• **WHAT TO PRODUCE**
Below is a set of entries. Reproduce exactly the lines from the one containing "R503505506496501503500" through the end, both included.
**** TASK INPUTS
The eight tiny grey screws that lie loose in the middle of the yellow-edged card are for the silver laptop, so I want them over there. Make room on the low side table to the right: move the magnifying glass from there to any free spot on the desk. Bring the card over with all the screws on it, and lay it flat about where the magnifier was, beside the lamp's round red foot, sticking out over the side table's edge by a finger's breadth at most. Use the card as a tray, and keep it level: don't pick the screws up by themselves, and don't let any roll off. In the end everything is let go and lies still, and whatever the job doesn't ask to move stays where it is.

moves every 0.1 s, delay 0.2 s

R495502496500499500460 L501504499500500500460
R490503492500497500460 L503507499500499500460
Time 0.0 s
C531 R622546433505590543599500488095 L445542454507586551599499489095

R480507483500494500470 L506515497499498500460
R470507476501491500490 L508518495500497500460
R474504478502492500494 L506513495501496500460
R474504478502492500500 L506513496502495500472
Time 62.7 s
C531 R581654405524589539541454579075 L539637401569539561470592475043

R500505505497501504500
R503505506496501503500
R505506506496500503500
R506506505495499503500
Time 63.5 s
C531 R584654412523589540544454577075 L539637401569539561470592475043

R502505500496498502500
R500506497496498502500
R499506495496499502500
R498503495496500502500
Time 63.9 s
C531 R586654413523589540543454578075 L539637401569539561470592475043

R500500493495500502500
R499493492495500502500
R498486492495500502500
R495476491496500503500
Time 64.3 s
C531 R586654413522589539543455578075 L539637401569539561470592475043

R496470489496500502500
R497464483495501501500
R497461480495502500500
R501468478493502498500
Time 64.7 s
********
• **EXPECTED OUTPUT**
R503505506496501503500
R505506506496500503500
R506506505495499503500
Time 63.5 s
C531 R584654412523589540544454577075 L539637401569539561470592475043

R502505500496498502500
R500506497496498502500
R499506495496499502500
R498503495496500502500
Time 63.9 s
C531 R586654413523589540543454578075 L539637401569539561470592475043

R500500493495500502500
R499493492495500502500
R498486492495500502500
R495476491496500503500
Time 64.3 s
C531 R586654413522589539543455578075 L539637401569539561470592475043

R496470489496500502500
R497464483495501501500
R497461480495502500500
R501468478493502498500
Time 64.7 s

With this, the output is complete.